The core idea is to attempt to establish bootstrap connections in

parallel during the bootstrap process, and download the consensus from

the first connection that completes.

Connection attempts will be performed on an exponential backoff basis.

Initially, connections will be performed to a randomly chosen hard

coded directory mirror and a randomly chosen canonical directory

authority. If neither of these connections complete, additional mirror

and authority connections are tried. Mirror connections are tried at

a faster rate than authority connections.

We specify that mirror connections retry after half a second, and then

double the retry time with every connection:

0, 1, 2, 4, 8, 16, 32, ...

We specify that directory authority connections retry after 5 seconds,

and then double the retry time with every connection:

0, 10, 20, ...

If the client has both an IPv4 and IPv6 address, we try IPv4 and IPv6

mirrors and authorities on the following schedule:

IPv4, IPv6, IPv4, IPv6, ...

We try IPv4 first to avoid overloading IPv6-enabled authorities and

mirrors. Mirrors and auths get a separate IPv4/IPv6 schedule. This

ensures that we try an IPv6 authority within the first 10 seconds.

This helps implement #8374 and related tickets.

The maximum retry time for both timers is 3 days + 1 hour. This places a

small load on the mirrors and authorities, while allowing a client that

regains a network connection to eventually download a consensus.

The retry timers must reset on HUP and any network reachability events,

[ TODO: do we have network reachability events? ]
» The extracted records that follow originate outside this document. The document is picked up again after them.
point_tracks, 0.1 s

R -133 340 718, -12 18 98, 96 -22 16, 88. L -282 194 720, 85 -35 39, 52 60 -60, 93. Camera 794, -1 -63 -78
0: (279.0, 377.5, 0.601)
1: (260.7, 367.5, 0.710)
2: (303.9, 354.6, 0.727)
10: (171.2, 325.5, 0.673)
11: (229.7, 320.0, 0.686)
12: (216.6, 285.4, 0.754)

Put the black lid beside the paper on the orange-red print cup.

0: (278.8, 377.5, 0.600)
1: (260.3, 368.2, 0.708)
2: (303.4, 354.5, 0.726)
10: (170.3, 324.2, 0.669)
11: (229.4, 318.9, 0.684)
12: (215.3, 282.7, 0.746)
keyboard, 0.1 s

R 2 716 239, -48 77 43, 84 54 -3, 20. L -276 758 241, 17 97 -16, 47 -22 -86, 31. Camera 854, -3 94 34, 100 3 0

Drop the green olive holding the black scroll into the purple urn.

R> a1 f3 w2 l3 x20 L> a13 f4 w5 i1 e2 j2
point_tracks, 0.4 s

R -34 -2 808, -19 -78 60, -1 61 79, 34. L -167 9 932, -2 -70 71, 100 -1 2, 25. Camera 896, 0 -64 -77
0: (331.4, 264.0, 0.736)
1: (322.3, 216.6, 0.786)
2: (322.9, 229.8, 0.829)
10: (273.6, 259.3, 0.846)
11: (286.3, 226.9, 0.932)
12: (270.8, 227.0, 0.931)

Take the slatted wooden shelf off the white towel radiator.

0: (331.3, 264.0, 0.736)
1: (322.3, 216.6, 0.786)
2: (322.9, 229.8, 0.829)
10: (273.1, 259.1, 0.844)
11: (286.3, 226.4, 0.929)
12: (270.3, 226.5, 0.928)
so that clients that have unreliable networks can recover from network

failures.

The first connection to complete will be used to download the consensus

document and the others will be closed, after which bootstrapping will

proceed as normal.

A benefit of connecting to directory authorities is that clients are

warned if their clock is wrong. Therefore, when closing a directory

authority connection, we check to see if we have successfully connected

to an authority during this run of the Tor client. If not, we allow the

authority TLS connection to complete, then close the connection.

We expect the vast majority of clients to succeed within 4 seconds,

after making up to 4 connection attempts to mirrors and 1 connection

attempt to an authority. Clients which can't connect in the first

10 seconds, will try 1 more mirror, then try to contact another

directory authority. We expect almost all clients to succeed within

10 seconds. This is a much better success rate than the current Tor

implementation, which fails k/n of clients if k of the n directory

authorities are down. (Or, if the connection fails in certain ways,

(k/n)^2.)

If at any time, the total outstanding bootstrap connection attempts

exceeds 10, no new connection attempts are to be launched until an

existing connection attempt experiences full timeout. The retry time

is not doubled when a connection is skipped.

Design: Fallback Dir Mirror Selection

The set of hard coded directory mirrors from #572 shall be chosen using

the 100 Guard nodes with the longest uptime.

The fallback weights will be set using each mirror's fraction of

consensus bandwidth out of the total of all 100 mirrors, adjusted to

ensure no fallback directory sees more than 10% of clients. We will

also exclude fallback directories that are less than 1/1000 of the

consensus weight, as they are not large enough to make it worthwhile

including them.

This list of fallback dir mirrors should be updated with every

major Tor release. In future releases, the number of dir mirrors

should be set at 20% of the current Guard nodes (approximately 200 as

of October 2015), rather than fixed at 100.

Performance: Additional Load with Current Parameter Choices

This design and the connection count parameters were chosen such that

no additional bandwidth load would be placed on the directory

authorities. In fact, the directory authorities should experience less

load, because they will not need to serve the consensus document for a

connection in the event that one of the directory mirrors complete their

connection before the directory authority does.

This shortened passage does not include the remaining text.